MISS GULCH RETURNS! is my musical comedy valentine to the romantically disenfranchised. In this vivisection of a stereotype, a contemporary sophisticate trades identities with the infamous curmudgeon, now liberated from her two-dimensional image on the screen. She dismantles her own stereotype in a new, unlikely profession – cabaret entertainer!

"I'm A Bitch" is her theme song – Miss Gulch knows who she is and she loves every minute of it. "Pour Me A Man" is the hit song – something Fats Waller might have written if he were a elderly lady sitting in a bar without a date. She can have every liquid entertainment the bartender knows how to make – except the one she wants the most.

But the big song is "Everyone Worth Taking's Been Taken." Ever been surrounded by happy couples at a party? Or looked at the Wedding Announcements page? How dare people ram their happiness in our faces! If they want to be happy, that's their own private business, but do they have to rub our faces in it? That's the Miss Gulch in all of us – the only romantic stimulation she gets is from a bicycle.

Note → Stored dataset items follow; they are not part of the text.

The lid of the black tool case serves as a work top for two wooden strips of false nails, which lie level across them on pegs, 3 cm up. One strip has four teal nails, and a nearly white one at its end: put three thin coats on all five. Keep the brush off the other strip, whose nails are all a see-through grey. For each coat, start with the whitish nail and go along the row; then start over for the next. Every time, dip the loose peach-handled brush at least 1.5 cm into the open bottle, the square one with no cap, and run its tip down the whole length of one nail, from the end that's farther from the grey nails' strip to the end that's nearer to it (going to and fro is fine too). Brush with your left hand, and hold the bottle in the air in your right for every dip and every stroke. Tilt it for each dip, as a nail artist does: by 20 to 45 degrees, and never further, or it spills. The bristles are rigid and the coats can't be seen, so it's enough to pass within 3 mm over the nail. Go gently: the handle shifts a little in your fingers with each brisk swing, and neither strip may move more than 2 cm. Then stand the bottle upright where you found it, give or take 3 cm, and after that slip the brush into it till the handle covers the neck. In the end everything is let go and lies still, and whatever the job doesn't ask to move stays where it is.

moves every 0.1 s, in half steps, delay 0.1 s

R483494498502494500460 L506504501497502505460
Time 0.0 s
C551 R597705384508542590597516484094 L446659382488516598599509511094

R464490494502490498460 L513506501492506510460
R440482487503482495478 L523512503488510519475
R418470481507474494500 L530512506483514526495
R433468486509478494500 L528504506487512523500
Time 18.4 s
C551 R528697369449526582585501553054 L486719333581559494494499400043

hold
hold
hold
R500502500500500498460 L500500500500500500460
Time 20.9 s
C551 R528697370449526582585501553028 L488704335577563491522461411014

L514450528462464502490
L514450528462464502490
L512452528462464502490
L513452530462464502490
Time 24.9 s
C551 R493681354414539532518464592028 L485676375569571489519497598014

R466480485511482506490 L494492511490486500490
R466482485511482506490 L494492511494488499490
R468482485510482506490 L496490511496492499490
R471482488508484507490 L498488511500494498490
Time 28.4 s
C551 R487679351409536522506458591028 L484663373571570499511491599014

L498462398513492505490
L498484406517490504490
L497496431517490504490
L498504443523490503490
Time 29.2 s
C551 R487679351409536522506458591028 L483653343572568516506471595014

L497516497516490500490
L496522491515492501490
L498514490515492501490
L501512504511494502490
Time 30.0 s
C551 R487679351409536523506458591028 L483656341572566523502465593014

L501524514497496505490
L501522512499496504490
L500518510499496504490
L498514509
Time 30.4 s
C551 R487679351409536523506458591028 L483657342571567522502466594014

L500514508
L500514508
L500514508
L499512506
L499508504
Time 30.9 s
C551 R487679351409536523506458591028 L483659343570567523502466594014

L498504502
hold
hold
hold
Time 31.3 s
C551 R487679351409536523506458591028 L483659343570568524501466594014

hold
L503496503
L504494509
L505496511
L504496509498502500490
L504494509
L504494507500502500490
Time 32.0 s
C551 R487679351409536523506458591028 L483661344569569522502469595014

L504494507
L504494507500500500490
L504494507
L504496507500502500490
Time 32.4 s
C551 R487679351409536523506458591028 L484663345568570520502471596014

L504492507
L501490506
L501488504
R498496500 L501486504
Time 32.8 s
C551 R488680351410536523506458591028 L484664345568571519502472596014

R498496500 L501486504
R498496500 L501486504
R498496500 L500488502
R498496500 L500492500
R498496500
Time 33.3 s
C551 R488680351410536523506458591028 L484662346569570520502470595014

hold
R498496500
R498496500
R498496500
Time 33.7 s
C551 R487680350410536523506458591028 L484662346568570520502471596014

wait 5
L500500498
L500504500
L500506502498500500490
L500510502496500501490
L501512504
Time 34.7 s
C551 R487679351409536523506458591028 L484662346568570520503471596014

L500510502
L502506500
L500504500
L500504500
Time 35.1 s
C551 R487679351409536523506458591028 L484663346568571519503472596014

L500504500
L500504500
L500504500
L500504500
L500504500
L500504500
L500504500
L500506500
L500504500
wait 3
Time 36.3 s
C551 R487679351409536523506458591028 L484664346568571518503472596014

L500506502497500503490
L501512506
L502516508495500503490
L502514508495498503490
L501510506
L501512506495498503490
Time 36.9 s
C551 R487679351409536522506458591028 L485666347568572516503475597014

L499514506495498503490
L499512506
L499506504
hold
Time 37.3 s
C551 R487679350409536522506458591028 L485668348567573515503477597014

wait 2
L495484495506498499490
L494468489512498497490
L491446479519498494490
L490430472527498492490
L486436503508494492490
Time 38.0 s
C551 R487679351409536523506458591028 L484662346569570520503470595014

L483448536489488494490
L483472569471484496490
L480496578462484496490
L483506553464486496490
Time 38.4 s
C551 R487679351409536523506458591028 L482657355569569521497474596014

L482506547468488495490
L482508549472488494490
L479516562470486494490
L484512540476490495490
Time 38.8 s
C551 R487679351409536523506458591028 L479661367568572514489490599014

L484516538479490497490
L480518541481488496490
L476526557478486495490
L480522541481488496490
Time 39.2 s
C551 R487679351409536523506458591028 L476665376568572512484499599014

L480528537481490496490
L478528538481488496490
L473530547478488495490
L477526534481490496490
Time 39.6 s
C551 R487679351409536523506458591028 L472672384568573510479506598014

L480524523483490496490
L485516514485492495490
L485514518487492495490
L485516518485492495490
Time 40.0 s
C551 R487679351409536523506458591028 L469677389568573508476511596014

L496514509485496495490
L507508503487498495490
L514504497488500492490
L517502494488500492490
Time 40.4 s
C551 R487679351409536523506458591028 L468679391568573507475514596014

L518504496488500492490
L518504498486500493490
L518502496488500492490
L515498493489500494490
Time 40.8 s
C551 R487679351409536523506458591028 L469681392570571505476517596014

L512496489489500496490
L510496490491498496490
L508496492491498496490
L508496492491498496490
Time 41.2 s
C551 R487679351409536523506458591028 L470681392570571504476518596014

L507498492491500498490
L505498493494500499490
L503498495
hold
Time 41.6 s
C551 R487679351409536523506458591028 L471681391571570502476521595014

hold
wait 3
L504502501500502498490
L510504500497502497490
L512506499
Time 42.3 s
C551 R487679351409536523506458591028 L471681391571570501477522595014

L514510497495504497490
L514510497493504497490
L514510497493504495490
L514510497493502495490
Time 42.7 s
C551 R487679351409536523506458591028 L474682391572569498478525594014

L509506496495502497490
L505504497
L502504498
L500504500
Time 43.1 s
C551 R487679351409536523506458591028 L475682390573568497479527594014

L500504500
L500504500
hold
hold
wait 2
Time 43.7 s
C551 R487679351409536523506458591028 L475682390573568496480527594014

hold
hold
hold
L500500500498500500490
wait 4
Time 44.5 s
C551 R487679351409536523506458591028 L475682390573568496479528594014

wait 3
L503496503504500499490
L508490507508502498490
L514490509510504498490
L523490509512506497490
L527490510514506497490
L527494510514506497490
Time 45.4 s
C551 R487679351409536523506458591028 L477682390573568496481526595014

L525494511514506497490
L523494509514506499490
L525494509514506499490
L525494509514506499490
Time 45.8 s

Here are two of my favorite reactions I've gotten from the show. A young, single professional woman came up to me after the show and said, "How did you know what it's like?" "Believe me," I answered, "I know what it's like."


After one performance, a fellow said to me, "I've never seen anyone put on such a ridiculous get-up and become so naked on stage." I’m not sure they got that comment down at NAKED BOYS SINGING.

Fred Barton

Fred Barton and Fred Barton in MISS GULCH RETURNS!